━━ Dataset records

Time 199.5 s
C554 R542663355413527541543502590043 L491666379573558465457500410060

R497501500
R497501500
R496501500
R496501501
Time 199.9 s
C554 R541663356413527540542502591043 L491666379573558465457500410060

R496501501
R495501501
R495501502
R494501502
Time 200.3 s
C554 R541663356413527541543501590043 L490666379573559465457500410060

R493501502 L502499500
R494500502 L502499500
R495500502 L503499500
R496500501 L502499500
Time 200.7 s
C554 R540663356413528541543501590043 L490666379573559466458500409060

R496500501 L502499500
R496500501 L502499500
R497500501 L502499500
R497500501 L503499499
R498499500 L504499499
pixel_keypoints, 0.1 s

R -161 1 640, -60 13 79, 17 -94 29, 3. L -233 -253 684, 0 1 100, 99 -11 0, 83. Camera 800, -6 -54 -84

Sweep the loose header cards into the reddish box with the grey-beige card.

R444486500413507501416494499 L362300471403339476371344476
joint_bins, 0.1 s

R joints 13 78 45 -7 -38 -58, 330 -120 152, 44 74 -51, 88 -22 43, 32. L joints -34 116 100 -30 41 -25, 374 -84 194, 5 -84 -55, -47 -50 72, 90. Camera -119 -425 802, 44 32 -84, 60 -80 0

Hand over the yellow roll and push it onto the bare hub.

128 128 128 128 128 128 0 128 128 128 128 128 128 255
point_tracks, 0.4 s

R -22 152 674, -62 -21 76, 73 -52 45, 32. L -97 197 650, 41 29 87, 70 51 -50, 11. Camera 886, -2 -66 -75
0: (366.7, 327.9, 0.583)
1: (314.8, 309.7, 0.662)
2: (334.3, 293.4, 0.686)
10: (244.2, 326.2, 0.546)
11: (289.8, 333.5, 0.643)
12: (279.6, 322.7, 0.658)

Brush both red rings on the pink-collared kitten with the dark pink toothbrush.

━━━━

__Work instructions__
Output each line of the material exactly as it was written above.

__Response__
Time 199.5 s
C554 R542663355413527541543502590043 L491666379573558465457500410060

R497501500
R497501500
R496501500
R496501501
Time 199.9 s
C554 R541663356413527540542502591043 L491666379573558465457500410060

R496501501
R495501501
R495501502
R494501502
Time 200.3 s
C554 R541663356413527541543501590043 L490666379573559465457500410060

R493501502 L502499500
R494500502 L502499500
R495500502 L503499500
R496500501 L502499500
Time 200.7 s
C554 R540663356413528541543501590043 L490666379573559466458500409060

R496500501 L502499500
R496500501 L502499500
R497500501 L502499500
R497500501 L503499499
R498499500 L504499499
pixel_keypoints, 0.1 s

R -161 1 640, -60 13 79, 17 -94 29, 3. L -233 -253 684, 0 1 100, 99 -11 0, 83. Camera 800, -6 -54 -84

Sweep the loose header cards into the reddish box with the grey-beige card.

R444486500413507501416494499 L362300471403339476371344476
joint_bins, 0.1 s

R joints 13 78 45 -7 -38 -58, 330 -120 152, 44 74 -51, 88 -22 43, 32. L joints -34 116 100 -30 41 -25, 374 -84 194, 5 -84 -55, -47 -50 72, 90. Camera -119 -425 802, 44 32 -84, 60 -80 0

Hand over the yellow roll and push it onto the bare hub.

128 128 128 128 128 128 0 128 128 128 128 128 128 255
point_tracks, 0.4 s

R -22 152 674, -62 -21 76, 73 -52 45, 32. L -97 197 650, 41 29 87, 70 51 -50, 11. Camera 886, -2 -66 -75
0: (366.7, 327.9, 0.583)
1: (314.8, 309.7, 0.662)
2: (334.3, 293.4, 0.686)
10: (244.2, 326.2, 0.546)
11: (289.8, 333.5, 0.643)
12: (279.6, 322.7, 0.658)

Brush both red rings on the pink-collared kitten with the dark pink toothbrush.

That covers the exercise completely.